Below are 7 signs we may be in a bull market:
  1. Higher highs & higher lows: Higher highs and higher lows is the first step to having an uptrend. ...
  2. A More “Accommodative” Federal Reserve: The Federal Reserve, which controls interest rates, has a significant impact on liquidity and thus, market direction.
Mar 21, 2023

How often does a bull market happen? ›

Bear markets are the opposite phenomenon to bull markets. A bear market is a period when the S&P 500 pulls back 20% or more from its last all-time high. There have been 12 bull markets since the S&P 500 launched back in 1957, meaning a new one has started roughly once every 5.5 years.

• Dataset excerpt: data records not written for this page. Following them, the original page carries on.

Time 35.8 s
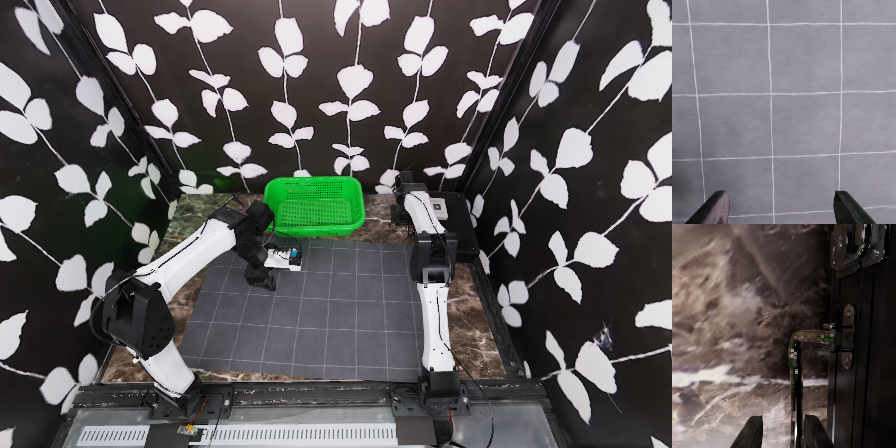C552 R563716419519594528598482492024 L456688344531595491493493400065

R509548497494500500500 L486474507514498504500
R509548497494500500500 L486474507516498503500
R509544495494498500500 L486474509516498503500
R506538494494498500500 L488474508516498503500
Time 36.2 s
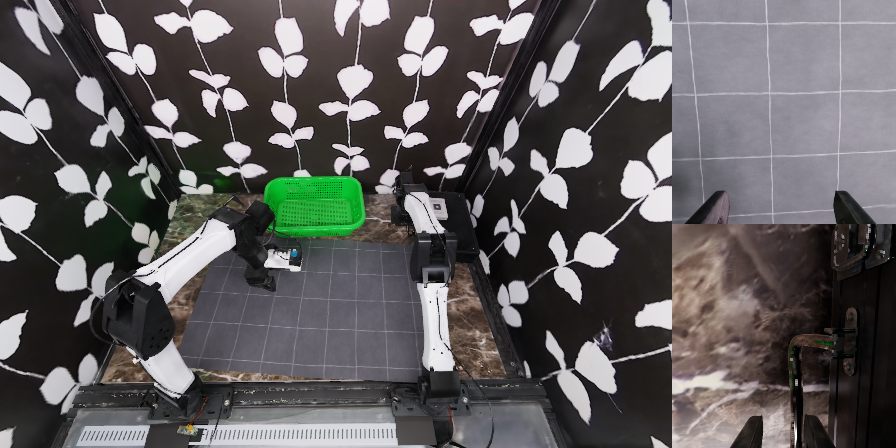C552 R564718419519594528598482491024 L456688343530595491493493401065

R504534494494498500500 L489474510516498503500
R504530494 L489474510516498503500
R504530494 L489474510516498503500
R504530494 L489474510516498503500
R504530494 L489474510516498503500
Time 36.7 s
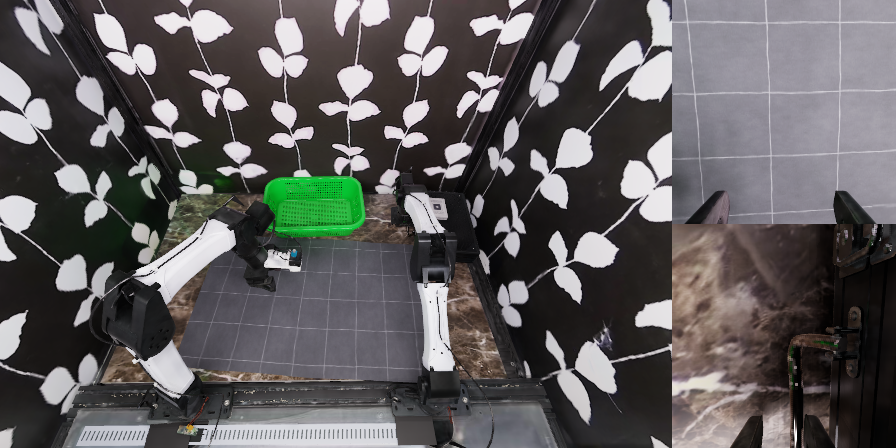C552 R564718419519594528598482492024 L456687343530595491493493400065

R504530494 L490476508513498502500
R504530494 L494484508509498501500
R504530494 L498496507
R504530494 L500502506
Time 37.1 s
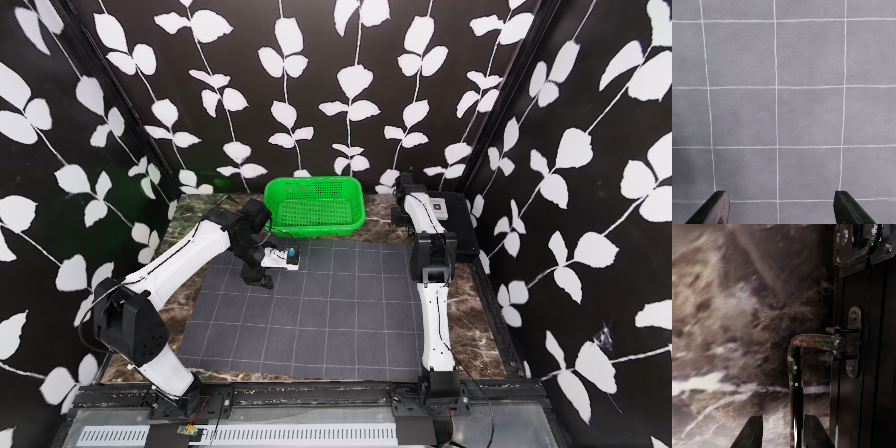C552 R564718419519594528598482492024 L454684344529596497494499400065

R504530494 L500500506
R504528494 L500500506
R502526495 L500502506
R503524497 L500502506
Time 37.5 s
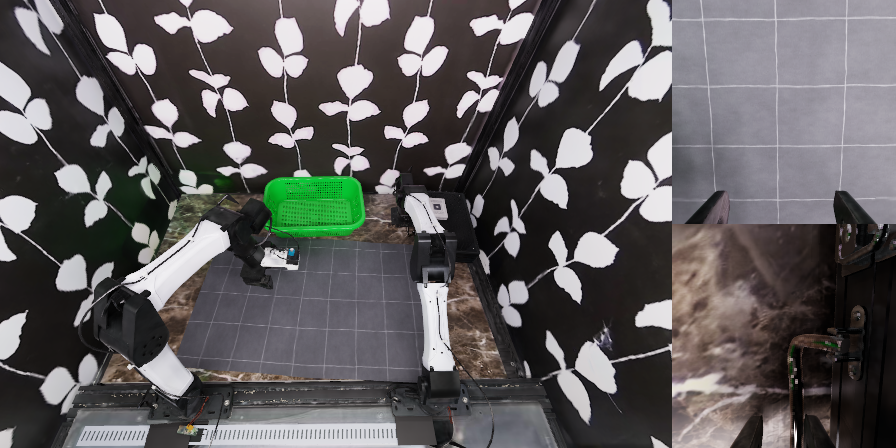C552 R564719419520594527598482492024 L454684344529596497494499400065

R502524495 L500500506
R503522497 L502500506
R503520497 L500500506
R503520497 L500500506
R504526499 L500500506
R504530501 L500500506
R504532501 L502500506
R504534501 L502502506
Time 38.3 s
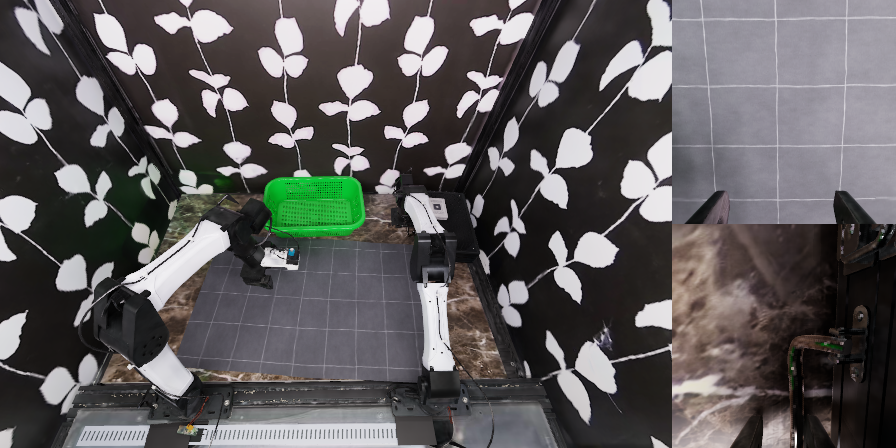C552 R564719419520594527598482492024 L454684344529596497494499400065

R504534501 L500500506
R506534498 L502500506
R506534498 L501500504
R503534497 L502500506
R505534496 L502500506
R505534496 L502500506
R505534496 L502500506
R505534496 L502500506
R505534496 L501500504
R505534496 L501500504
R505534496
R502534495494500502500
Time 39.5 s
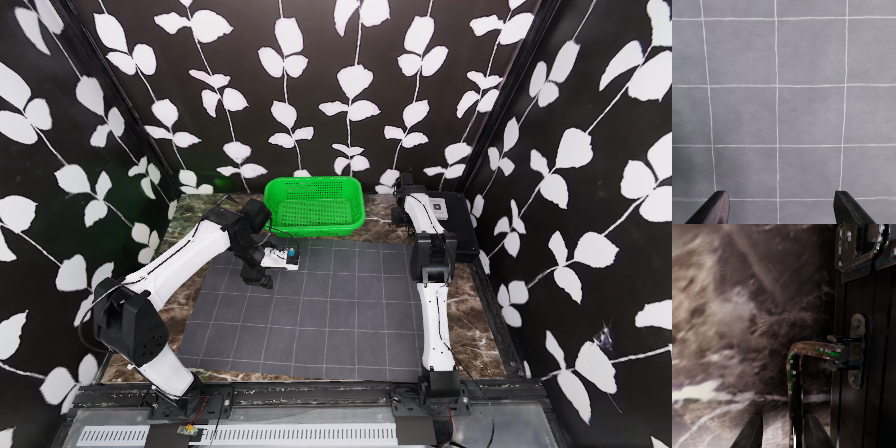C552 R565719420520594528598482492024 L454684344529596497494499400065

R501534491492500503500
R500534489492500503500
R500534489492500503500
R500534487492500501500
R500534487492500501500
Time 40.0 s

What is a bull vs bear market? ›

A bull market occurs when securities are on the rise, while a bear market occurs when securities fall for a sustained period of time.

What defines a bull vs bear market? ›

Key Takeaways

A bull market is when stock prices are on the rise and economically sound, while a bear market is when prices are in decline. The origin of these expressions is unclear, but one reason could be that bulls attack by bringing their horns upward, while bears attack by swiping their paws downward.

Will 2024 be a bull or bear market? ›

Economic growth actually accelerated above its 10-year average in 2023. That resilience, coupled with a fascination about artificial intelligence (AI), changed investors' collective mood. The S&P 500 soared throughout the year and finally reached a new high in January 2024, making the new bull market official.

Is a bull market positive or negative? ›

During these times, there is a strong overall demand for stocks, and the general "tone" of market commentary tends to be positive. And, because companies can get higher valuations for their equity, we tend to see high levels of initial public offering, or IPO, activity in bull markets.